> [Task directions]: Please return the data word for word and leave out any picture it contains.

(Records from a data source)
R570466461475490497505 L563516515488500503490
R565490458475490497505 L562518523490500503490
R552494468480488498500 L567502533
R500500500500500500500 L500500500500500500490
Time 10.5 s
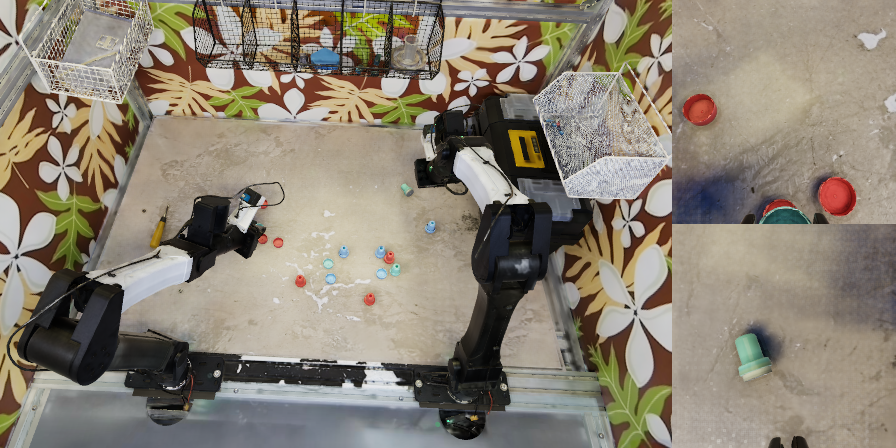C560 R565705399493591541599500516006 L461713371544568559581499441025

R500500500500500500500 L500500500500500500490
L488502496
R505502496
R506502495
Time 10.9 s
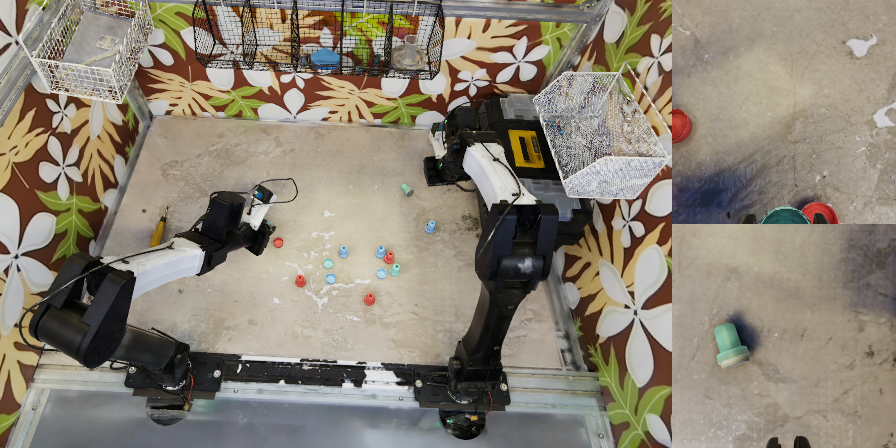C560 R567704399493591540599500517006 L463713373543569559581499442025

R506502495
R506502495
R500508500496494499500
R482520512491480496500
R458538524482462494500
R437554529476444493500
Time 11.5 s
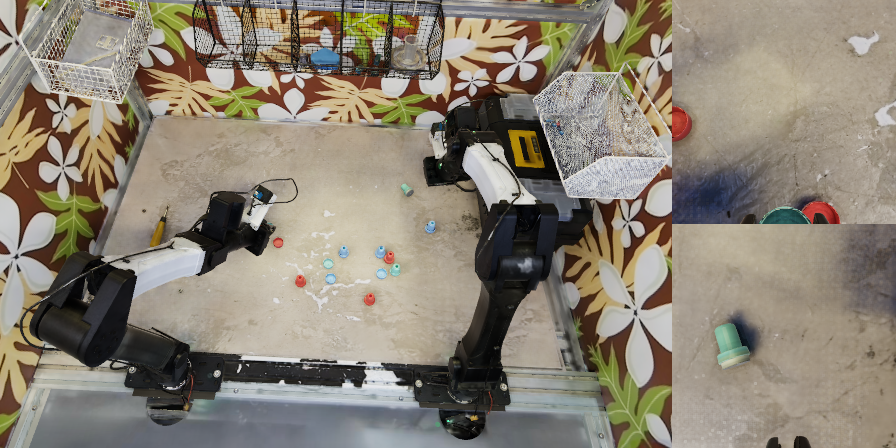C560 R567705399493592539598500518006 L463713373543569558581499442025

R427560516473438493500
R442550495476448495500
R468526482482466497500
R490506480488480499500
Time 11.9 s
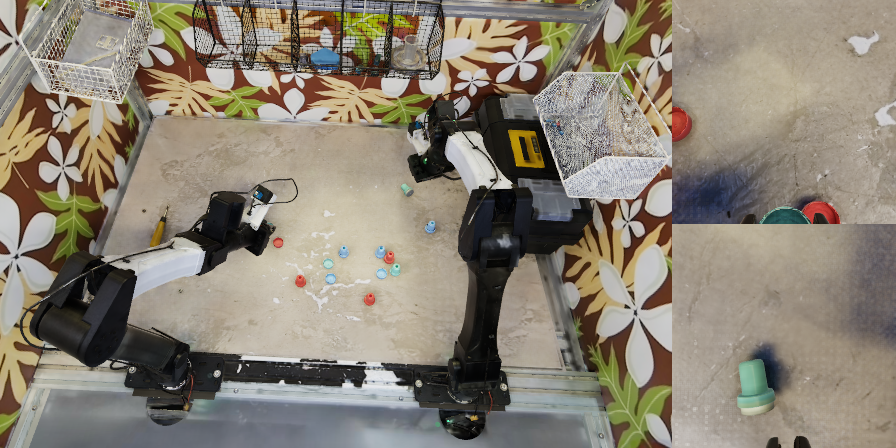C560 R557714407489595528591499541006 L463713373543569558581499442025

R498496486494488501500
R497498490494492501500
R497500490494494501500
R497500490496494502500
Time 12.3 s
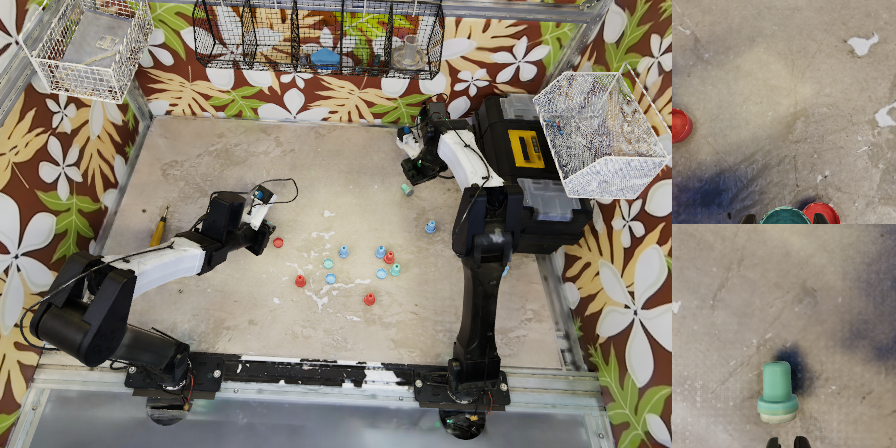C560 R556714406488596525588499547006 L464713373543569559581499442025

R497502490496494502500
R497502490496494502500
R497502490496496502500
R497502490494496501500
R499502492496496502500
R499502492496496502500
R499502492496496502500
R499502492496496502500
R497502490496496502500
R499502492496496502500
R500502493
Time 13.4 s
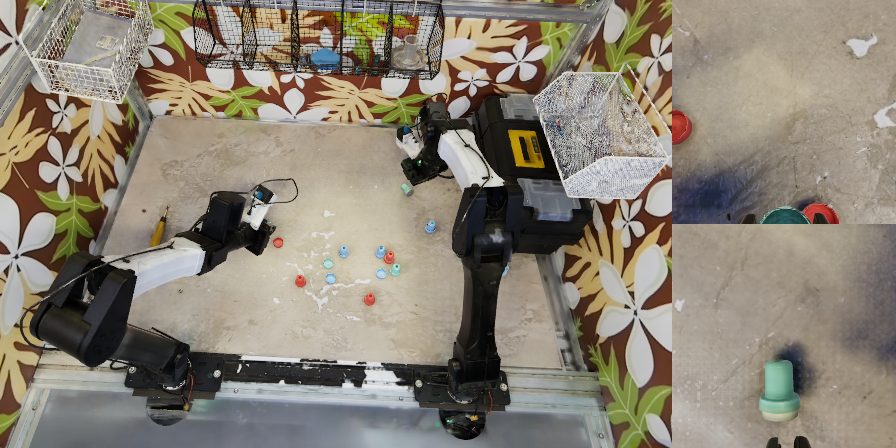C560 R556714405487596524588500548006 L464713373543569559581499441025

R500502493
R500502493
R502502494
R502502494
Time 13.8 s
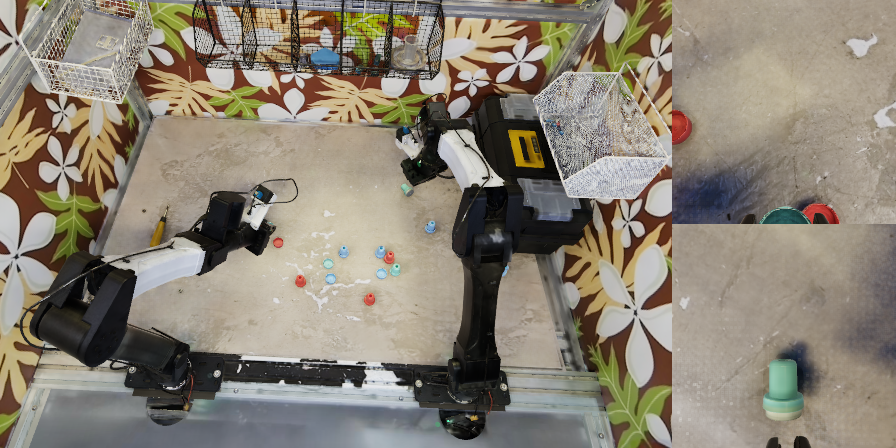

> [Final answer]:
R570466461475490497505 L563516515488500503490
R565490458475490497505 L562518523490500503490
R552494468480488498500 L567502533
R500500500500500500500 L500500500500500500490
Time 10.5 s
C560 R565705399493591541599500516006 L461713371544568559581499441025

R500500500500500500500 L500500500500500500490
L488502496
R505502496
R506502495
Time 10.9 s
C560 R567704399493591540599500517006 L463713373543569559581499442025

R506502495
R506502495
R500508500496494499500
R482520512491480496500
R458538524482462494500
R437554529476444493500
Time 11.5 s
C560 R567705399493592539598500518006 L463713373543569558581499442025

R427560516473438493500
R442550495476448495500
R468526482482466497500
R490506480488480499500
Time 11.9 s
C560 R557714407489595528591499541006 L463713373543569558581499442025

R498496486494488501500
R497498490494492501500
R497500490494494501500
R497500490496494502500
Time 12.3 s
C560 R556714406488596525588499547006 L464713373543569559581499442025

R497502490496494502500
R497502490496494502500
R497502490496496502500
R497502490494496501500
R499502492496496502500
R499502492496496502500
R499502492496496502500
R499502492496496502500
R497502490496496502500
R499502492496496502500
R500502493
Time 13.4 s
C560 R556714405487596524588500548006 L464713373543569559581499441025

R500502493
R500502493
R502502494
R502502494
Time 13.8 s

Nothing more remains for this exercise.